The cannabis revolution is in gear in a big way to kick off 2021. We began suggesting the space could be set to power into a fresh cyclical bull market since September of last year when we started looking for a run into and out of the November election, when a multitude of new states would likely shift toward greater legalization.
They did. It did.
In short, the ETFMG Alternative Harvest ETF (NYSEARCA:MJ) has rising over 65% in the past three months. One stock that might finally be ready to get on the radar for market participants – and potentially make up for lost ground – is Sugarmade Inc (OTCMKTS:SGMD), a rapidly growing force in California’s vertically integrated cannabis space.
The company has become a leader in the cannabis delivery space and is quickly working to glom together an internal vertical that solves costs associated with supply chain dynamics in an industry that penalizes companies unable to fuse cost structures to a vertical supply solution.
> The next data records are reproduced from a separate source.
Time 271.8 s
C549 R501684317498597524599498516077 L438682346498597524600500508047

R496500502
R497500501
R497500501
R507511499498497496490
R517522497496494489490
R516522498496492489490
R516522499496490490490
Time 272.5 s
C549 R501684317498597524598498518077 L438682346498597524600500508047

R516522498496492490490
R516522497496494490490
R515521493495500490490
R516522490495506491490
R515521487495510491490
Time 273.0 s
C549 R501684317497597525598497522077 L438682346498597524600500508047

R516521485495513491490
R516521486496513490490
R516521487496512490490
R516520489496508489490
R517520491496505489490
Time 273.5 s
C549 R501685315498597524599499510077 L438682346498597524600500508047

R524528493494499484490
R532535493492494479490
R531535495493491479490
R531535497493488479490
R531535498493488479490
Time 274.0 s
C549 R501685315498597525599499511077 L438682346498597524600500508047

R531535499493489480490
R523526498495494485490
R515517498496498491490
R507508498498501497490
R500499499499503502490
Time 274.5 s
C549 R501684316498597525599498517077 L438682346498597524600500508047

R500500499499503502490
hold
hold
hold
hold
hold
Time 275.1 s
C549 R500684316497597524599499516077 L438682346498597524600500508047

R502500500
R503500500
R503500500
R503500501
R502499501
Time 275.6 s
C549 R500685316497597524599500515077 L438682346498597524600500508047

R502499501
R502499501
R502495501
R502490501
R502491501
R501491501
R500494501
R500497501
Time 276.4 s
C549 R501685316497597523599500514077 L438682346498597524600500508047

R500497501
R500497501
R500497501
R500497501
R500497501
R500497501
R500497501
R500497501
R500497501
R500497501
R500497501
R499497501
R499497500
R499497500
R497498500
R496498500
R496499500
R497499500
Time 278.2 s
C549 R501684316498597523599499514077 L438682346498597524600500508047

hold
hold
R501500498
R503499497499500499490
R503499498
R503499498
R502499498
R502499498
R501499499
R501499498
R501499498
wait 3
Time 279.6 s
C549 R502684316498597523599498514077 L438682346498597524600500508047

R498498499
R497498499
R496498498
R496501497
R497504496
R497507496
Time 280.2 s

Based on recent company communications, we could see coming announcements that present such a solution.
To help put that story together, the company recently put out an insightful letter to its shareholders that suggests this vertically integrated path is precisely what lies ahead, with further end market expansion to boot.
Outward and Upward
Sugarmade Inc (OTCMKTS:SGMD) is an interesting player. The company made huge gains in its topline growth last year due its investment in BudCars, a leading force in the cannabis delivery space. That investment happened very early in the year and included a lot of operational hands-on day-to-day investment by SGMD management to help foster growth.
Throughout the year, that paid off handsomely, with massive month-over-month jumps on the topline on the order of 50-100% regularly.
Now, the company appears ready to focus on the next stage of its plan: to verticalize its in-house supply chain to optimize margins.
To wit, as noted in the shareholder letter distributed yesterday, Jimmy Chan, the company’s CEO, noted:
“We would like to express our gratitude for your patience and commitment as we continue to steer Sugarmade into what we hope will be a leadership role in the rapidly growing cannabis marketplace as a vertically integrated farm-to-door solution for cannabis consumers.
“2020 was a landmark year for Sugarmade as we established, through our capital and operational investment in Budcars, a cannabis delivery service, a distinct and increasingly vertical model for delivering top cannabis-based products to a growing marketplace. We believe this marketplace remains insufficiently supplied and inconsistently accessible for consumers who want more reliable quality and greater convenience.”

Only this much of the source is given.